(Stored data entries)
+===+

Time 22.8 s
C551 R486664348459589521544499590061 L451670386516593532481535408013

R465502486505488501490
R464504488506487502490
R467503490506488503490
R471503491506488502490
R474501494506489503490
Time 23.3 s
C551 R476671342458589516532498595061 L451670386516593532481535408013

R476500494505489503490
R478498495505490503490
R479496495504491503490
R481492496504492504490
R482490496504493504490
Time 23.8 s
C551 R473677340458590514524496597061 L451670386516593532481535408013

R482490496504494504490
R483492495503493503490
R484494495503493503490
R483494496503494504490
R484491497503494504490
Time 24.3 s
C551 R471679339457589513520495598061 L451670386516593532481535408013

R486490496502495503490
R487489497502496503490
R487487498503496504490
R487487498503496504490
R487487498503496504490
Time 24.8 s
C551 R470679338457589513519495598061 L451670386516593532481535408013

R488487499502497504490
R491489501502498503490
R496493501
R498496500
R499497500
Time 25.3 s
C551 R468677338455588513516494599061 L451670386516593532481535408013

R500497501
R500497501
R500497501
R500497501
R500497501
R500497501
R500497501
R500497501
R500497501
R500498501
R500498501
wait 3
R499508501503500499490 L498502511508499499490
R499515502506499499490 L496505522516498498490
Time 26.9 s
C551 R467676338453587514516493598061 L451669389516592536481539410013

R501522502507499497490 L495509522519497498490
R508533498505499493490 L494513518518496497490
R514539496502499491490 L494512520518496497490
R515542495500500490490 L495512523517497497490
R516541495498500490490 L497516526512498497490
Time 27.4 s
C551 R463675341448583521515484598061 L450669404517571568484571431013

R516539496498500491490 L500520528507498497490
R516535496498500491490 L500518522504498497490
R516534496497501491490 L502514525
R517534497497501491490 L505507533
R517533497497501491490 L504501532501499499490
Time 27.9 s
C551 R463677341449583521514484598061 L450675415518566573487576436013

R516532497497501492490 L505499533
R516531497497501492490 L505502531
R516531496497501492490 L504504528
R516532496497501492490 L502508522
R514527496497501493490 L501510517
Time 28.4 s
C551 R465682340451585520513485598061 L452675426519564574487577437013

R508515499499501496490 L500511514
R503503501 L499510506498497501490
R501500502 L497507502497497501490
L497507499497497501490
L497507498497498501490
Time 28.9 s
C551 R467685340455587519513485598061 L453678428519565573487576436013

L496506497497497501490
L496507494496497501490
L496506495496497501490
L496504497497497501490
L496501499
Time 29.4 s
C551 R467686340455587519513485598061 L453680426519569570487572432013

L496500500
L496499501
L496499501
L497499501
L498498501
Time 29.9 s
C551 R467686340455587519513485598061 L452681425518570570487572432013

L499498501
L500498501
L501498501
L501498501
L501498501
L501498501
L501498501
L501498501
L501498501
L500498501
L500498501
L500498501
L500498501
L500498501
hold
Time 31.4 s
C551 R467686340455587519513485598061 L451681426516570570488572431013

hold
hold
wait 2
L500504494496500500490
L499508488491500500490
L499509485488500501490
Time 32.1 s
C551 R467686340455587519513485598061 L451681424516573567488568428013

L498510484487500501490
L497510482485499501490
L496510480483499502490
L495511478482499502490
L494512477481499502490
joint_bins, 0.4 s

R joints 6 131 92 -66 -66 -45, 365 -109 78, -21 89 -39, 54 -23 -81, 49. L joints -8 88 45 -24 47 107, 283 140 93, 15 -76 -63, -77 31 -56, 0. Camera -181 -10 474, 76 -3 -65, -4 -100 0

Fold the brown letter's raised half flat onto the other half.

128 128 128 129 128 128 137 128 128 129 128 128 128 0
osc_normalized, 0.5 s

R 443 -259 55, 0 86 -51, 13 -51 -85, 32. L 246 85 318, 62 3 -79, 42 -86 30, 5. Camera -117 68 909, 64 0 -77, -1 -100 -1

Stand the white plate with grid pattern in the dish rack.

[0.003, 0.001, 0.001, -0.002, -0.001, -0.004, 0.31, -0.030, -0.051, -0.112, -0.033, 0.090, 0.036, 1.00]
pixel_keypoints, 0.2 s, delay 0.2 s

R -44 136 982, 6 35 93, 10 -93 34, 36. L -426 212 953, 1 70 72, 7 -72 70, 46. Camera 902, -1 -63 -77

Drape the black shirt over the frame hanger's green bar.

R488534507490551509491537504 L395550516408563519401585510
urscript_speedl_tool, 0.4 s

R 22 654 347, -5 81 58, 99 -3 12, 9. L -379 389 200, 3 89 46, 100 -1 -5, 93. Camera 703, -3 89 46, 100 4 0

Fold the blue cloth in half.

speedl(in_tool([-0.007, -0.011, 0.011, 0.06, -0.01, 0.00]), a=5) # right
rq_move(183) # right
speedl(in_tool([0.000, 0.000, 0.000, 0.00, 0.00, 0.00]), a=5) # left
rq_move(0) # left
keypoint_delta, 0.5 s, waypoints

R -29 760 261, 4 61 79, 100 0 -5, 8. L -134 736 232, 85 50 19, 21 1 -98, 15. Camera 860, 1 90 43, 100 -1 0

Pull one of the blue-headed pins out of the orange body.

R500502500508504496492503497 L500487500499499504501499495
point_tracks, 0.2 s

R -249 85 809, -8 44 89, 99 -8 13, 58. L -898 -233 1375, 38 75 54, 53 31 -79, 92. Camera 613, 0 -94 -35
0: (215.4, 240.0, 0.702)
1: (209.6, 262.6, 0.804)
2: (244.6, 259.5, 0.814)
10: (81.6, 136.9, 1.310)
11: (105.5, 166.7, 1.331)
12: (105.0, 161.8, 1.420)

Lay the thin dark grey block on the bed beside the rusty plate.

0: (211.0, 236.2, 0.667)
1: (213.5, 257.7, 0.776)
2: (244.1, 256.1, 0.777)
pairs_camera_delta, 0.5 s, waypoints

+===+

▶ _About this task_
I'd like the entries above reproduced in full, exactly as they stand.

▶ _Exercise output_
Time 22.8 s
C551 R486664348459589521544499590061 L451670386516593532481535408013

R465502486505488501490
R464504488506487502490
R467503490506488503490
R471503491506488502490
R474501494506489503490
Time 23.3 s
C551 R476671342458589516532498595061 L451670386516593532481535408013

R476500494505489503490
R478498495505490503490
R479496495504491503490
R481492496504492504490
R482490496504493504490
Time 23.8 s
C551 R473677340458590514524496597061 L451670386516593532481535408013

R482490496504494504490
R483492495503493503490
R484494495503493503490
R483494496503494504490
R484491497503494504490
Time 24.3 s
C551 R471679339457589513520495598061 L451670386516593532481535408013

R486490496502495503490
R487489497502496503490
R487487498503496504490
R487487498503496504490
R487487498503496504490
Time 24.8 s
C551 R470679338457589513519495598061 L451670386516593532481535408013

R488487499502497504490
R491489501502498503490
R496493501
R498496500
R499497500
Time 25.3 s
C551 R468677338455588513516494599061 L451670386516593532481535408013

R500497501
R500497501
R500497501
R500497501
R500497501
R500497501
R500497501
R500497501
R500497501
R500498501
R500498501
wait 3
R499508501503500499490 L498502511508499499490
R499515502506499499490 L496505522516498498490
Time 26.9 s
C551 R467676338453587514516493598061 L451669389516592536481539410013

R501522502507499497490 L495509522519497498490
R508533498505499493490 L494513518518496497490
R514539496502499491490 L494512520518496497490
R515542495500500490490 L495512523517497497490
R516541495498500490490 L497516526512498497490
Time 27.4 s
C551 R463675341448583521515484598061 L450669404517571568484571431013

R516539496498500491490 L500520528507498497490
R516535496498500491490 L500518522504498497490
R516534496497501491490 L502514525
R517534497497501491490 L505507533
R517533497497501491490 L504501532501499499490
Time 27.9 s
C551 R463677341449583521514484598061 L450675415518566573487576436013

R516532497497501492490 L505499533
R516531497497501492490 L505502531
R516531496497501492490 L504504528
R516532496497501492490 L502508522
R514527496497501493490 L501510517
Time 28.4 s
C551 R465682340451585520513485598061 L452675426519564574487577437013

R508515499499501496490 L500511514
R503503501 L499510506498497501490
R501500502 L497507502497497501490
L497507499497497501490
L497507498497498501490
Time 28.9 s
C551 R467685340455587519513485598061 L453678428519565573487576436013

L496506497497497501490
L496507494496497501490
L496506495496497501490
L496504497497497501490
L496501499
Time 29.4 s
C551 R467686340455587519513485598061 L453680426519569570487572432013

L496500500
L496499501
L496499501
L497499501
L498498501
Time 29.9 s
C551 R467686340455587519513485598061 L452681425518570570487572432013

L499498501
L500498501
L501498501
L501498501
L501498501
L501498501
L501498501
L501498501
L501498501
L500498501
L500498501
L500498501
L500498501
L500498501
hold
Time 31.4 s
C551 R467686340455587519513485598061 L451681426516570570488572431013

hold
hold
wait 2
L500504494496500500490
L499508488491500500490
L499509485488500501490
Time 32.1 s
C551 R467686340455587519513485598061 L451681424516573567488568428013

L498510484487500501490
L497510482485499501490
L496510480483499502490
L495511478482499502490
L494512477481499502490
joint_bins, 0.4 s

R joints 6 131 92 -66 -66 -45, 365 -109 78, -21 89 -39, 54 -23 -81, 49. L joints -8 88 45 -24 47 107, 283 140 93, 15 -76 -63, -77 31 -56, 0. Camera -181 -10 474, 76 -3 -65, -4 -100 0

Fold the brown letter's raised half flat onto the other half.

128 128 128 129 128 128 137 128 128 129 128 128 128 0
osc_normalized, 0.5 s

R 443 -259 55, 0 86 -51, 13 -51 -85, 32. L 246 85 318, 62 3 -79, 42 -86 30, 5. Camera -117 68 909, 64 0 -77, -1 -100 -1

Stand the white plate with grid pattern in the dish rack.

[0.003, 0.001, 0.001, -0.002, -0.001, -0.004, 0.31, -0.030, -0.051, -0.112, -0.033, 0.090, 0.036, 1.00]
pixel_keypoints, 0.2 s, delay 0.2 s

R -44 136 982, 6 35 93, 10 -93 34, 36. L -426 212 953, 1 70 72, 7 -72 70, 46. Camera 902, -1 -63 -77

Drape the black shirt over the frame hanger's green bar.

R488534507490551509491537504 L395550516408563519401585510
urscript_speedl_tool, 0.4 s

R 22 654 347, -5 81 58, 99 -3 12, 9. L -379 389 200, 3 89 46, 100 -1 -5, 93. Camera 703, -3 89 46, 100 4 0

Fold the blue cloth in half.

speedl(in_tool([-0.007, -0.011, 0.011, 0.06, -0.01, 0.00]), a=5) # right
rq_move(183) # right
speedl(in_tool([0.000, 0.000, 0.000, 0.00, 0.00, 0.00]), a=5) # left
rq_move(0) # left
keypoint_delta, 0.5 s, waypoints

R -29 760 261, 4 61 79, 100 0 -5, 8. L -134 736 232, 85 50 19, 21 1 -98, 15. Camera 860, 1 90 43, 100 -1 0

Pull one of the blue-headed pins out of the orange body.

R500502500508504496492503497 L500487500499499504501499495
point_tracks, 0.2 s

R -249 85 809, -8 44 89, 99 -8 13, 58. L -898 -233 1375, 38 75 54, 53 31 -79, 92. Camera 613, 0 -94 -35
0: (215.4, 240.0, 0.702)
1: (209.6, 262.6, 0.804)
2: (244.6, 259.5, 0.814)
10: (81.6, 136.9, 1.310)
11: (105.5, 166.7, 1.331)
12: (105.0, 161.8, 1.420)

Lay the thin dark grey block on the bed beside the rusty plate.

0: (211.0, 236.2, 0.667)
1: (213.5, 257.7, 0.776)
2: (244.1, 256.1, 0.777)
pairs_camera_delta, 0.5 s, waypoints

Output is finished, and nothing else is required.